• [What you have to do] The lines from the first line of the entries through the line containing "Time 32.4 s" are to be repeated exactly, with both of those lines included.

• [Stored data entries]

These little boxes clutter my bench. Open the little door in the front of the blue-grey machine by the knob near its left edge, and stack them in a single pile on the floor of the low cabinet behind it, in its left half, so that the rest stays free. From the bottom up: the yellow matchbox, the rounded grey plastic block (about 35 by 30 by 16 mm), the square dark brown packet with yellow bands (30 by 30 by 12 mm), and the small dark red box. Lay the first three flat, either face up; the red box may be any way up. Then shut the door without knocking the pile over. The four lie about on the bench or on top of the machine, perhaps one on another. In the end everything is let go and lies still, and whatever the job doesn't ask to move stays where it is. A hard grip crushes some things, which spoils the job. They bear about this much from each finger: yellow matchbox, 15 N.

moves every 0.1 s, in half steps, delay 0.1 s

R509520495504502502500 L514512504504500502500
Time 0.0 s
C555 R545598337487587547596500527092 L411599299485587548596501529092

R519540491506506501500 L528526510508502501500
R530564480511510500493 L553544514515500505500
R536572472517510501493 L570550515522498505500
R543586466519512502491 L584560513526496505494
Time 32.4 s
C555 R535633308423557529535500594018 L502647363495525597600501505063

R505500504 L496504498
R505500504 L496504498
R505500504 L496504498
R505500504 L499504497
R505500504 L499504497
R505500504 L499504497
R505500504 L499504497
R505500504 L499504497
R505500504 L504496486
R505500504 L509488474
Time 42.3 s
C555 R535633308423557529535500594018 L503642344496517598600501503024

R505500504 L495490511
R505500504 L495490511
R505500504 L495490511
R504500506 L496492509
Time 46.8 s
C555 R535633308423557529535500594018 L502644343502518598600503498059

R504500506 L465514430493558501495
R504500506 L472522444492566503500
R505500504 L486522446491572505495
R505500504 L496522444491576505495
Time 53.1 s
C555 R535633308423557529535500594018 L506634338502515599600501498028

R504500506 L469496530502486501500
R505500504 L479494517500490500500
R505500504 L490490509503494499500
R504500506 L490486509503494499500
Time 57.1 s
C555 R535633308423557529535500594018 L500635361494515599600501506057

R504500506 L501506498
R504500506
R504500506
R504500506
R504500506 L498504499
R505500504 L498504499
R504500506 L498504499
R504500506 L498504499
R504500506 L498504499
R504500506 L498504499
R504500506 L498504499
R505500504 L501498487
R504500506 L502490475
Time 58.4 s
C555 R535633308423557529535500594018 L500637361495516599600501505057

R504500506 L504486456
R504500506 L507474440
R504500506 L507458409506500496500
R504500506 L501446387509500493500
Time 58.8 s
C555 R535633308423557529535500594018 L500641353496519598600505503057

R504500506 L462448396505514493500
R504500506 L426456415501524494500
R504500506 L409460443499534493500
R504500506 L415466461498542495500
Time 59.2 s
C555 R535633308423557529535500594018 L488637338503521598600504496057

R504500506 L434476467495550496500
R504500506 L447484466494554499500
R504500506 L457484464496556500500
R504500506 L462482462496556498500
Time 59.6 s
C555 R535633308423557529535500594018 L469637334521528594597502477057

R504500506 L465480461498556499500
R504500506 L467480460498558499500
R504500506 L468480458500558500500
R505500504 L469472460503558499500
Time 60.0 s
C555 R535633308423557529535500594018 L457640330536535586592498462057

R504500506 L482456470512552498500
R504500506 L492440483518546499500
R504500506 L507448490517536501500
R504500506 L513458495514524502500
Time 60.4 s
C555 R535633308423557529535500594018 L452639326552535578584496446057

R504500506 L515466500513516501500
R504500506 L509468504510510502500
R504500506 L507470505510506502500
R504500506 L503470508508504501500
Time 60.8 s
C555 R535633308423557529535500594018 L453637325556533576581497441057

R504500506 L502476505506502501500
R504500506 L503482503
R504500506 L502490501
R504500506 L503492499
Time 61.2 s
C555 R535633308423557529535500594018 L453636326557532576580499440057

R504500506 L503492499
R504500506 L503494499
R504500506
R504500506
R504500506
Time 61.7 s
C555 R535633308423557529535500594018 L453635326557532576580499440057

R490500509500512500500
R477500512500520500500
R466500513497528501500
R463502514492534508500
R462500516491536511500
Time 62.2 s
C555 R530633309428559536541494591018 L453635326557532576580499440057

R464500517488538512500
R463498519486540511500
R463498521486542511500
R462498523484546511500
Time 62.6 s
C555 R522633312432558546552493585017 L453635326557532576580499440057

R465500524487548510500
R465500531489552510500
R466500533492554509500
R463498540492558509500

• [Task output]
These little boxes clutter my bench. Open the little door in the front of the blue-grey machine by the knob near its left edge, and stack them in a single pile on the floor of the low cabinet behind it, in its left half, so that the rest stays free. From the bottom up: the yellow matchbox, the rounded grey plastic block (about 35 by 30 by 16 mm), the square dark brown packet with yellow bands (30 by 30 by 12 mm), and the small dark red box. Lay the first three flat, either face up; the red box may be any way up. Then shut the door without knocking the pile over. The four lie about on the bench or on top of the machine, perhaps one on another. In the end everything is let go and lies still, and whatever the job doesn't ask to move stays where it is. A hard grip crushes some things, which spoils the job. They bear about this much from each finger: yellow matchbox, 15 N.

moves every 0.1 s, in half steps, delay 0.1 s

R509520495504502502500 L514512504504500502500
Time 0.0 s
C555 R545598337487587547596500527092 L411599299485587548596501529092

R519540491506506501500 L528526510508502501500
R530564480511510500493 L553544514515500505500
R536572472517510501493 L570550515522498505500
R543586466519512502491 L584560513526496505494
Time 32.4 s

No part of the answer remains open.